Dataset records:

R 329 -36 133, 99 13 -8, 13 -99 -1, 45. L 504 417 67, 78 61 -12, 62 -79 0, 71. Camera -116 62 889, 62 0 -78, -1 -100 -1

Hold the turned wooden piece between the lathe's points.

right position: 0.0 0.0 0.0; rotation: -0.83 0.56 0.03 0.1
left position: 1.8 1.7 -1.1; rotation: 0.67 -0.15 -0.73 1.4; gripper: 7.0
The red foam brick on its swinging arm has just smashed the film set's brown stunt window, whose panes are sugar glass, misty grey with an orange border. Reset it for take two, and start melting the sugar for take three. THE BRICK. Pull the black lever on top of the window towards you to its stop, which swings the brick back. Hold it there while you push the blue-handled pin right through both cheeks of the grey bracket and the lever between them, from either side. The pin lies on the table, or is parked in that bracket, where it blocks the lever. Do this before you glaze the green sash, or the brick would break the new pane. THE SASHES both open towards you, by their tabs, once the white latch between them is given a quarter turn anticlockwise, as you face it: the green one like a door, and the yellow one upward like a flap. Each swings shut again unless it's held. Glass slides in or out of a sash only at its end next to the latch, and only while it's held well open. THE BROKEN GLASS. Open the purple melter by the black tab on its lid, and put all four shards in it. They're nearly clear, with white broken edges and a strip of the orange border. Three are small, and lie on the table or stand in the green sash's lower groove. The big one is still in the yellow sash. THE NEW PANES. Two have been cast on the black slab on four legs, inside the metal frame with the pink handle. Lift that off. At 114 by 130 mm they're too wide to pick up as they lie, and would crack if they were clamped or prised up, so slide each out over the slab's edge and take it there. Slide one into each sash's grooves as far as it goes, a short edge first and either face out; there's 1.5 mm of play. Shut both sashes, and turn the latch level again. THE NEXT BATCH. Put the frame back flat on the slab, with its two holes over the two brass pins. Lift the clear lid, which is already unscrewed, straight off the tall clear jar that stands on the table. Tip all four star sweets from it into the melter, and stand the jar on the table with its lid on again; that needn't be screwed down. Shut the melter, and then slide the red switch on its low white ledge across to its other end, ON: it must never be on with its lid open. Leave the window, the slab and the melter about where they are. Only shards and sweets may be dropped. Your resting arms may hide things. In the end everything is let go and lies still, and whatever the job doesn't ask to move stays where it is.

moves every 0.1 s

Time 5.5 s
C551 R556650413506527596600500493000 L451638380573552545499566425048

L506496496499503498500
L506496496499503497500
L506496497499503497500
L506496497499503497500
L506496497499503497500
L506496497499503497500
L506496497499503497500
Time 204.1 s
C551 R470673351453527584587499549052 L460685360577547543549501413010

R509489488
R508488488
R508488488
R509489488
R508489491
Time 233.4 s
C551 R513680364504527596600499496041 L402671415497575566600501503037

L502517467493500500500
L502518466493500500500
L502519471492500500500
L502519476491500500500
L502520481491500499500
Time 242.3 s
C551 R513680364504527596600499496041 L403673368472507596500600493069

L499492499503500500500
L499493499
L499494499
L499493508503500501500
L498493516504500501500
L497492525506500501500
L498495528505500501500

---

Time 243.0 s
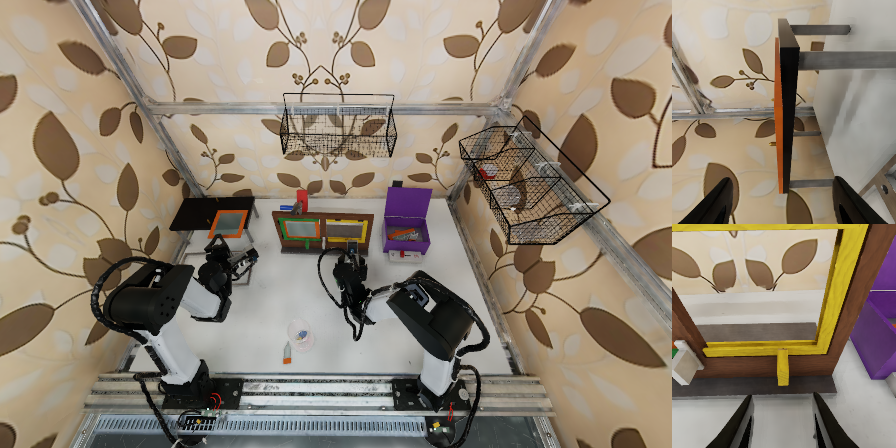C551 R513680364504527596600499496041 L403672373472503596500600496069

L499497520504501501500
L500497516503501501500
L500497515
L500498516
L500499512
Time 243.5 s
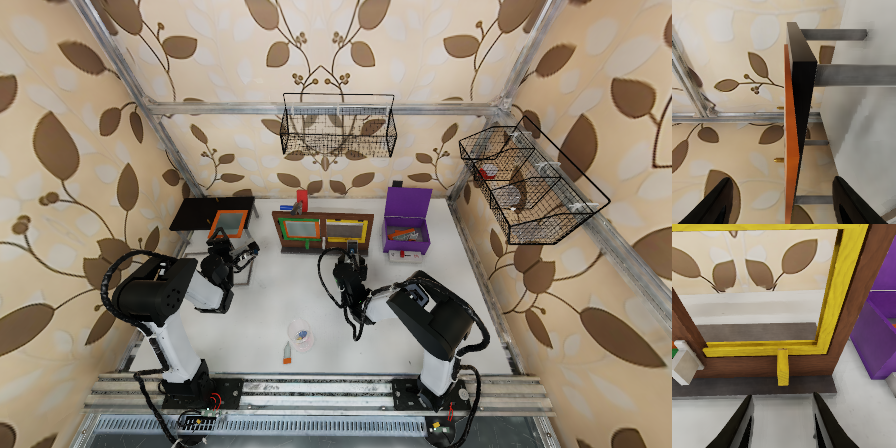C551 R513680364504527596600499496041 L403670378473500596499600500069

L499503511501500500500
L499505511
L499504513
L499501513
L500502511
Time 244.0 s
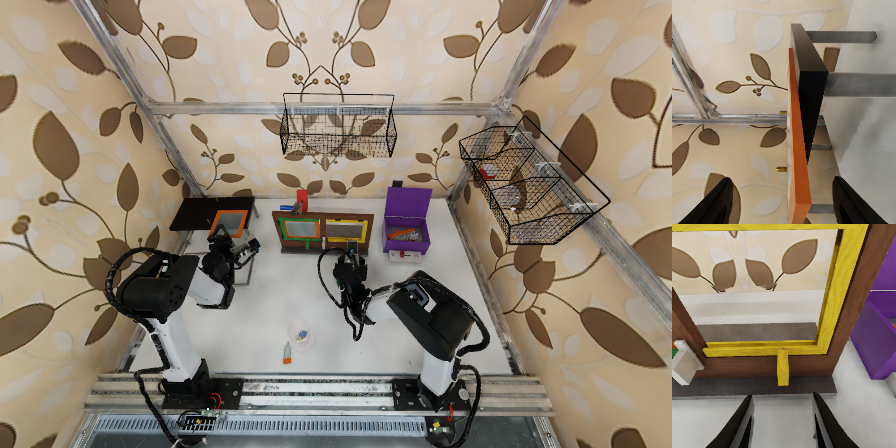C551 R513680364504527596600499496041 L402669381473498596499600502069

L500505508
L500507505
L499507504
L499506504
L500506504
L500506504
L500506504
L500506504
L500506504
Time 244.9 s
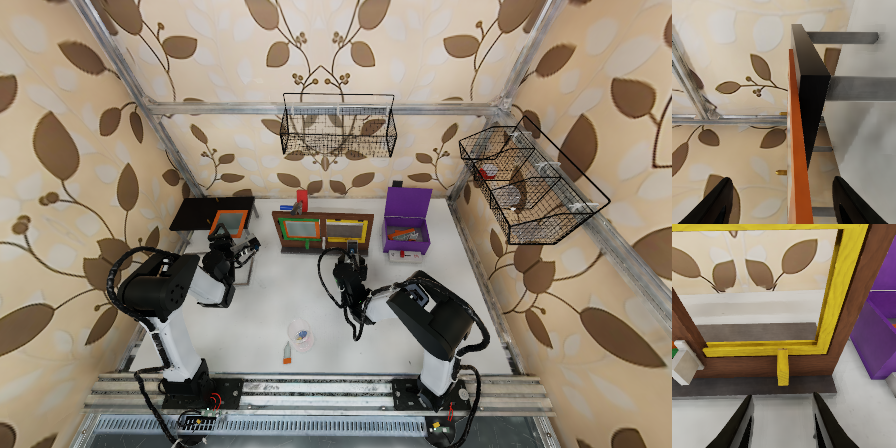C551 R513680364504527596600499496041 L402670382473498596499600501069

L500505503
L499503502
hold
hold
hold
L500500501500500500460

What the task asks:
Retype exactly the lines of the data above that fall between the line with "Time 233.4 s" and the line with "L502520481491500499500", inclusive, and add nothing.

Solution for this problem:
Time 233.4 s
C551 R513680364504527596600499496041 L402671415497575566600501503037

L502517467493500500500
L502518466493500500500
L502519471492500500500
L502519476491500500500
L502520481491500499500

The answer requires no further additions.